Google Analytics can be a great tool for understanding how people use your site, and how to improve your site, however there are some tricks involved in interpreting the data it provides. The “Length of Visit” report is particularly likely to trip people up.
In “Visitors > Visitor Loyalty > Length of Visit” you can see how long people spend visiting your site:
The number of 0-10 seconds visits can be quite high and distressing. Why? Because Google Analytics lumps every bounce visitor (those who only view one page of a web site during their visit) in the 0-10 seconds category. Google states:
“In order to capture the length of a visit, Google Analytics tracks the elapsed time between pageviews. The last page of a visit will not be recorded (as there is no subsequent pageview).
Single-page visits are assigned to the 0-10 second category.”

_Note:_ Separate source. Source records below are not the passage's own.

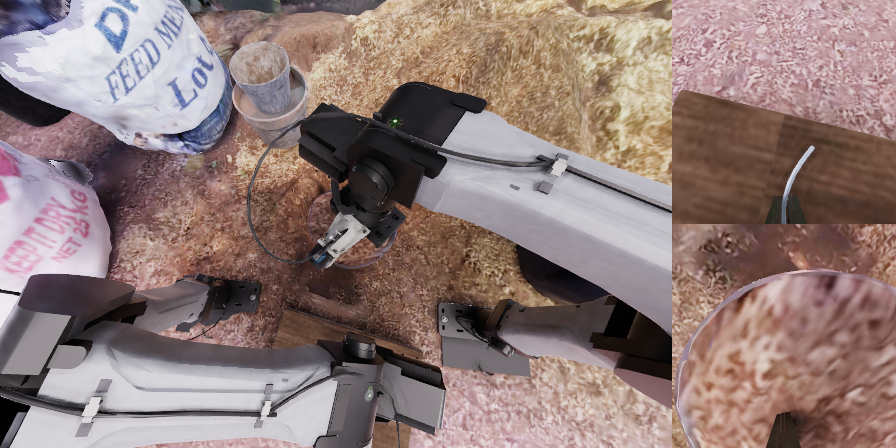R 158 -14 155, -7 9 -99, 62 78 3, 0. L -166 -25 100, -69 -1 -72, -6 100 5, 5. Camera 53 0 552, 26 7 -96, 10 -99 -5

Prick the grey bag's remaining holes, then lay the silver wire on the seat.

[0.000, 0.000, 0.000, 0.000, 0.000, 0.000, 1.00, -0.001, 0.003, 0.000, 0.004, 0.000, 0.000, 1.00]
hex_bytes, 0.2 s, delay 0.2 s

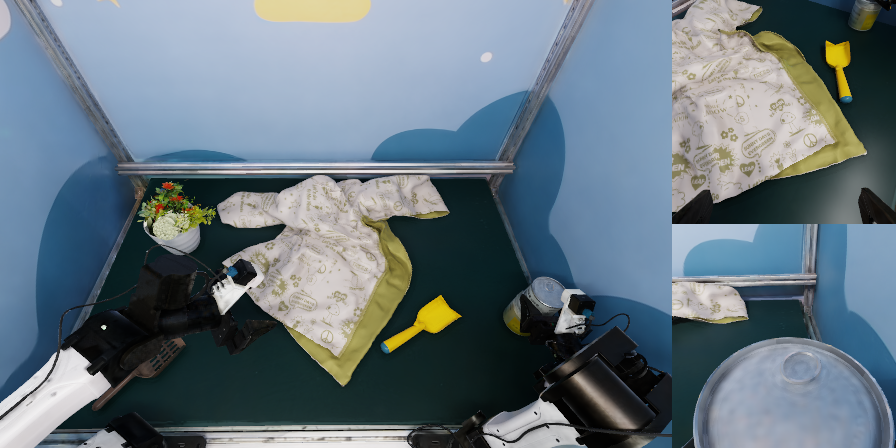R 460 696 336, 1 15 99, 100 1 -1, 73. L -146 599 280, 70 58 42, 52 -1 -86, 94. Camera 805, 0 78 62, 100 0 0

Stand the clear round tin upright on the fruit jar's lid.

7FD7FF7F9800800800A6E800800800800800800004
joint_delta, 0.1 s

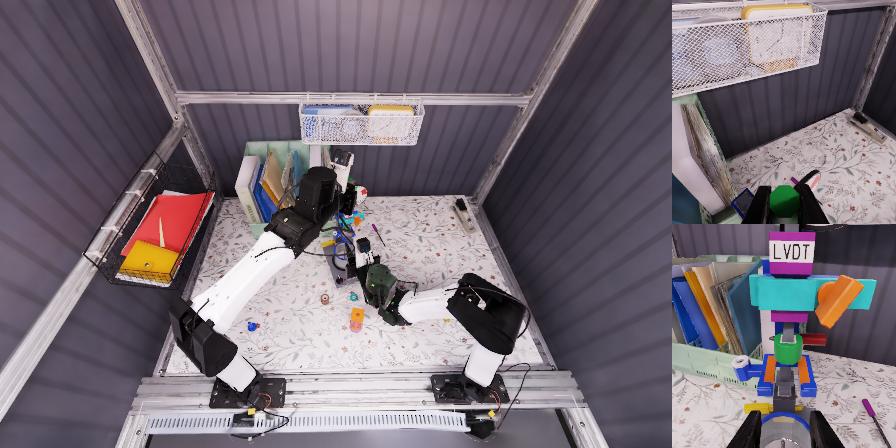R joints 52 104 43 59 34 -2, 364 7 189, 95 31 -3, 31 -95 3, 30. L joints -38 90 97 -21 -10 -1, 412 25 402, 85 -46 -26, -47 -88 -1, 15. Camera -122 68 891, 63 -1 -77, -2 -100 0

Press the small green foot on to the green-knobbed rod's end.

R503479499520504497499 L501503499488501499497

Certain sites (eg. blogs, product support sites, tv guides) are more likely to have a high bounce rate because people may want to only get one piece of information at a time. A high bounce rate isn’t always a bad thing. A site may be aimed at on-going engagement so a higher priority may be the number of times a person re-visits (“Visitors > Visitor Loyalty > Loyalty”), or how frequently they come back (“Visitors > Visitor Loyalty > Recency”).
However using “Advanced Segments” you can change the “Length of Visit” report to only show “Non-bounce Visits” (make sure you un-tick the “All Visits” segment before clicking “Apply”) to get a less skewed view of whether people are engaging with your site for a reasonable amount of time.
Google’s in-page help mentions that the “Length of Visit” report can be skewed if people leave their browser windows open, but why doesn’t it mention the 0-10 seconds lumping for bounce visits? Considering how vastly it can skew the perception of activity on your site, I’m surprised that Google doesn’t provide a note about it on the report, or at least on the “About this Report” help section.
To get a clearer picture on whether people are landing on your site and leaving quicker than you’d like them to, gaAddons is a useful enhancement to the standard Google Analytics code. It’s a code snippet (free for personal or non-commerical use, or a fee for commercial use) that can be added in the same way as your Google Analytics tracking code. You can set a suitable length of time to not consider a visit to be a real bounce. The default is 30 seconds and you can change how it’s reported but if you use the Event Tracking method (“Content > Event Tracking”) you will see something like this:
If you want to take it further, there are calculations that can be done to determine a “real” bounce, or lack of engagement, rate.